Romancing the text

The complicated novel Possession  by A. S. Byatt is a double-tiered romance and a literary brainteaser. Like John Fowles's The French Lieutenant's Woman or Tom Stoppard's play Arcadia, the two works it most resembles, the novel seesaws across two centuries. Roland Michell and Maud Bailey are late 20th-century British literary scholars. Following clues that have eluded generations of biographers and critics, they discover a romantic link between the subject of his research, Randolph Ash, and the subject of hers, Christabel LaMotte, a pair of mid-19th-century poets. As Roland and Maud immerse themselves in this discovery, they too begin to fall in love. It's an in­genious story, although a reader can get bogged down in Byatt's too-clever literary parodies. Those who prefer their 19th-century novels to be written by Austen or Eliot may feel the urge to skim the lengthy correspondence between the poets; those who feel that, as a literary gamesman, Byatt falls short of, say, Nabokov may grow restive during the long pages devoted to Ash's and LaMotte's poetry.

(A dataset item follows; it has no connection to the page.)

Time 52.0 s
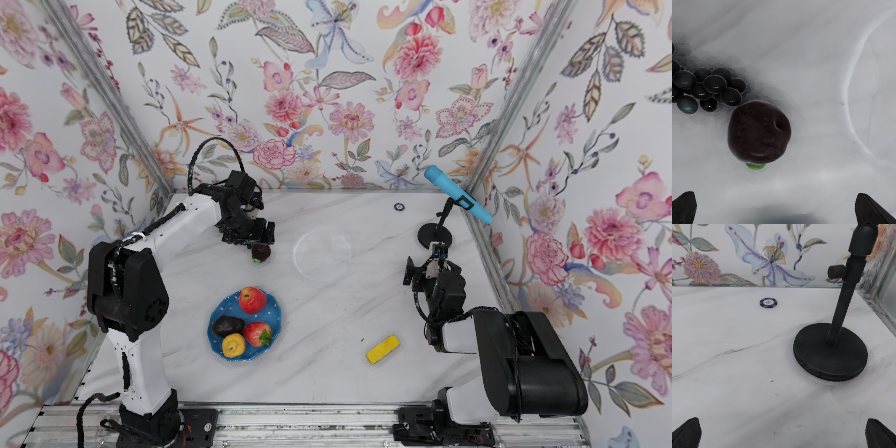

The movie Possession pares down Byatt's 550-plus pages down to a neat hour and three-quarters by eliminating all the literary self-consciousness. Otherwise, it makes only minor alterations, such as changing Roland from a Brit to an American so that filmmaker Neil LaBute could cast his favorite actor, Aaron Eckhart, as Roland. Eckhart starred in LaBute's first two pictures, In the Company of Men and Your Friends and Neighbors, though most viewers will recognize him as Julia Roberts's long-suffering biker beau in Erin Brockovich. Eckhart works hard to repay LaBute's confidence, but you can feel the strain in his performance: he simply isn't convincing as a young man for whom scholarship has a sensual appeal.


The real case of miscasting here, though, is LaBute himself. If you've seen his other films, such as Nurse Betty, you're justified in fearing the worst--LaBute movies made before Possession lack the smallest impulse of generosity toward the characters. It's a huge relief to find that he hasn't projected his trademark smugness and mean-spiritedness onto Byatt's novel, but a lack of nastiness is a negative virtue, and that and his technical proficiency are the only positives in Possession.

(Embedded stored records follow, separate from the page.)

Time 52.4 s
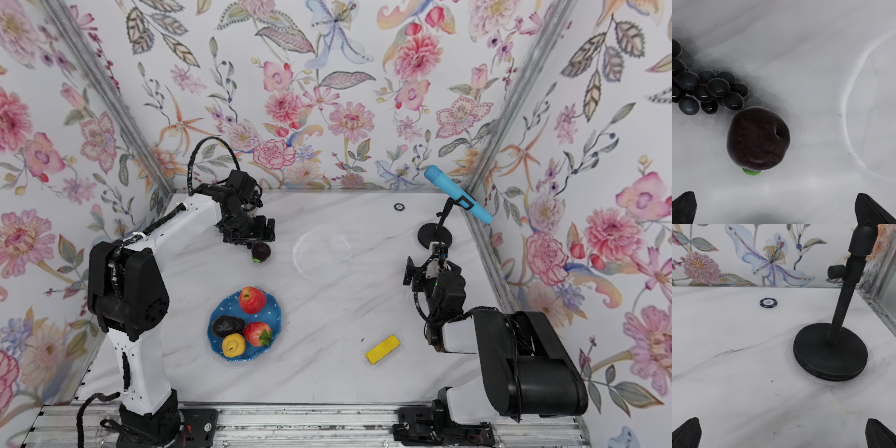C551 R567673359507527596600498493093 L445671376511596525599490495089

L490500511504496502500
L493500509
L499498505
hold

The two Victorian poets violate the sanctity of their respective homes to give in to a passion so tempestuous that it infects another man and woman a century and a half later. Yet there is no romantic conviction on screen. You don't feel the force of Ash and LaMotte's love in the camerawork or in the editing rhythms (although Claire Simpson's editing is often witty in its juxtaposition of the two eras). You don't feel it in the designs, which you might expect to be lush rather than handsomely spare. And although normally I admire the work of costume designer Jenny Beavan, the heavy, hooded cloaks she's created for Christabel are antiromantic. The flashback sequences prevent you from feeling romantic conviction in the performances of Jeremy Northam and Jennifer Ehle, who play the poets. The two actors have good moments, but most of the time they're restricted to looking soulful as they read each other's missives or pen replies.


Eckhart and Gwyneth Paltrow (Maud) get more screen time but struggle with a more opaque courtship. These two performers don't have much chemistry; if they did, they might have transcended the stop-and-start, go-nowhere nature of their scenes together. They flirt, they kiss, but then they back away. Their tone with each other turns snippy and offended. We're meant to think that their exasperated failure to fan into flame the sparks between them is due partly to her dispirited affair with another scholar (Toby Stephens), and partly to his bad romantic history. But these obstacles aren't dramatized, and we don't feel the force that's bigger than both of them pushing against those obstacles.


Moreover, the arc of their relationship doesn't scan. Each time they squabble, they come together again in the next scene with an intimacy that suggests they've been sleeping together for months. We know about romantic neurosis from dozens of satisfying movies, but the interaction between Roland and Maud in Possession is something else again, though it isn't clear what. A romantic drama is in serious trouble when the power of its central courtship eludes us.